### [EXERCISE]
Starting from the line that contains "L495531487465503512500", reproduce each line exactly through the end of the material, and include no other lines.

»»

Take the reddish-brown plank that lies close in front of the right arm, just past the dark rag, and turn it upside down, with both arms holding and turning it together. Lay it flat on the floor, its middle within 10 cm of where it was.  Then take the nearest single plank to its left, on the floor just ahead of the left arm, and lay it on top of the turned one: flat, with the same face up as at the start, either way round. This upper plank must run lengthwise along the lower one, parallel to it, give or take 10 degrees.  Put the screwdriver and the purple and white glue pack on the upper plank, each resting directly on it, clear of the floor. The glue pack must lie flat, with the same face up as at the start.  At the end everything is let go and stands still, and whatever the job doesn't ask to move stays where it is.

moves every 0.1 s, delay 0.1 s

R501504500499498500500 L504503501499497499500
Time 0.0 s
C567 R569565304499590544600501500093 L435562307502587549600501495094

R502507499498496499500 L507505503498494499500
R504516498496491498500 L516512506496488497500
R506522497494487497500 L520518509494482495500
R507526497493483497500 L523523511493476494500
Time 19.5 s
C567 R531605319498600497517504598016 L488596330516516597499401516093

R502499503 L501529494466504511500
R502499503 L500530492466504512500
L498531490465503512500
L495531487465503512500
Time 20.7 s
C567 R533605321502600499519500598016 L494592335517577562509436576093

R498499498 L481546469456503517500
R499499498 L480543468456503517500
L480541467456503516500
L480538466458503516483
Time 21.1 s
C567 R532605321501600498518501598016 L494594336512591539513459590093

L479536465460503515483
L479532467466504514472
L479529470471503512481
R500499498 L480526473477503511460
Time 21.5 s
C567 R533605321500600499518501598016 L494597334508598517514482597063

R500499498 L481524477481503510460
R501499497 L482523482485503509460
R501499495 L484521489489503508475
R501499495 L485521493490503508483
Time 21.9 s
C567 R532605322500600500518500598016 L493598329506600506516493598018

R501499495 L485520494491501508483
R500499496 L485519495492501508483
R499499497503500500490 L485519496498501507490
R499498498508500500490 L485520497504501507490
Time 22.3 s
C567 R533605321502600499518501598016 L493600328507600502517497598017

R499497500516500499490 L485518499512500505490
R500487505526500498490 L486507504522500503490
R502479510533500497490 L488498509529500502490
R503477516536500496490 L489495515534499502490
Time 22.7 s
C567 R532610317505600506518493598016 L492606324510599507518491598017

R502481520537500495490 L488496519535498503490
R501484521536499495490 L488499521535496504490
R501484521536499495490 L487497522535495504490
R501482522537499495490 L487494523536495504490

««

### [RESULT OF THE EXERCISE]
L495531487465503512500
Time 20.7 s
C567 R533605321502600499519500598016 L494592335517577562509436576093

R498499498 L481546469456503517500
R499499498 L480543468456503517500
L480541467456503516500
L480538466458503516483
Time 21.1 s
C567 R532605321501600498518501598016 L494594336512591539513459590093

L479536465460503515483
L479532467466504514472
L479529470471503512481
R500499498 L480526473477503511460
Time 21.5 s
C567 R533605321500600499518501598016 L494597334508598517514482597063

R500499498 L481524477481503510460
R501499497 L482523482485503509460
R501499495 L484521489489503508475
R501499495 L485521493490503508483
Time 21.9 s
C567 R532605322500600500518500598016 L493598329506600506516493598018

R501499495 L485520494491501508483
R500499496 L485519495492501508483
R499499497503500500490 L485519496498501507490
R499498498508500500490 L485520497504501507490
Time 22.3 s
C567 R533605321502600499518501598016 L493600328507600502517497598017

R499497500516500499490 L485518499512500505490
R500487505526500498490 L486507504522500503490
R502479510533500497490 L488498509529500502490
R503477516536500496490 L489495515534499502490
Time 22.7 s
C567 R532610317505600506518493598016 L492606324510599507518491598017

R502481520537500495490 L488496519535498503490
R501484521536499495490 L488499521535496504490
R501484521536499495490 L487497522535495504490
R501482522537499495490 L487494523536495504490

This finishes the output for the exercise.